Neither of us is fit to drive. “First a hobby, then a cab,” I say. “What’s next?”

“A deadly secret,” Ashleigh deadpans.

At least I think it’s a joke.

“That was really fun,” I say. “I haven’t been to a party since . . .” I think for a moment. “My engagement party, I guess.”

“You thought that was a party?” she says. “We really do need to get you out more.”

I shrug. “I’ve always been kind of a tagalong, I guess. Only lately I haven’t had anyone to tag along after.”

“You’re not a tagalong,” she says. “You’re a we-girl.”

“Like a wee lass?” I ask.

“No, like, We love that restaurant. We always vacation there. We don’t really like scary movies. A woman who’s more comfortable being a part of a whole, who never goes anywhere without a partner.”

“Shit,” I say. “You’re right.”

“Of course I’m right,” she says. “I’m wise.”

The first we was my mom and me, then it was Sadie and me, then Peter. I’ve always cleaved to the people I love, tried to orient my orbit around them. Maybe, I realize, I’ve been trying to make myself un-leave-able. But it hasn’t worked.

“I don’t want to just be a part of we,” I say. “I want to be an I.”

“You’re already an I. It’s just about how much you embrace it.”

“I guess,” I say.

Ashleigh appraises me. “You held your own tonight.”

“Yeah, well, I have a feeling they went easy on me,” I say.

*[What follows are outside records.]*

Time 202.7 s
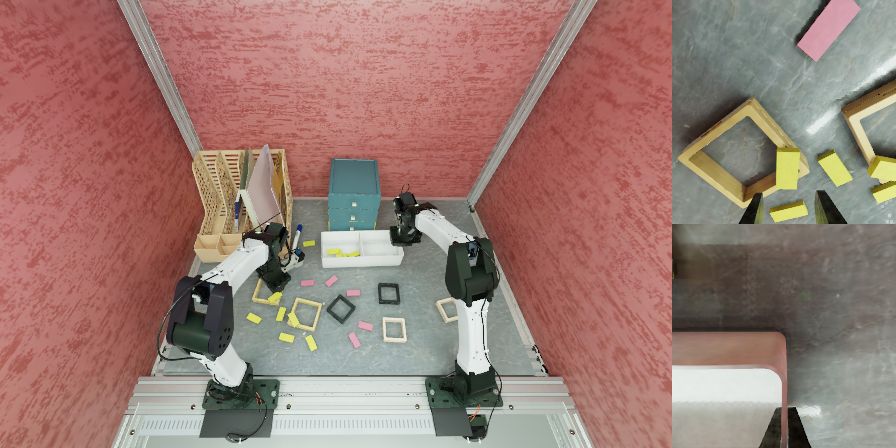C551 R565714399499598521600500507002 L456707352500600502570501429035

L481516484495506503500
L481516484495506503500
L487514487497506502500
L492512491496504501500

“Oh, they treated you like you were made of glass,” she agrees, her head cocked and gaze appraising. “But you’re not so delicate, Vincent.”

“I’m not.” It feels true, at least right now. I’m not so delicate. Lonely, hurt, angry, a little bit whiny? Sure.

But not delicate.

Maybe I could handle staying here, where my life fell apart. Maybe I could start over, making something my own this time.

The cab pulls up.

“Ashleigh?” I say.

“Hm?” she says.

“Thank you,” I say. “Really.”

She rolls her eyes. “We needed a fifth.”

I shake my head. “Not just that. For being my friend. For still giving me a chance, after the last year.”

Her ever-blunt features soften. “You know,” she says, “I needed one too.”

“I’m glad it could be me,” I tell her.

“Right back at you.” The cabdriver flashes his lights at us, and with our arms slung over each other’s shoulders, we wobble down the driveway to meet him.

For reasons I don’t completely understand, I feel like I could cry.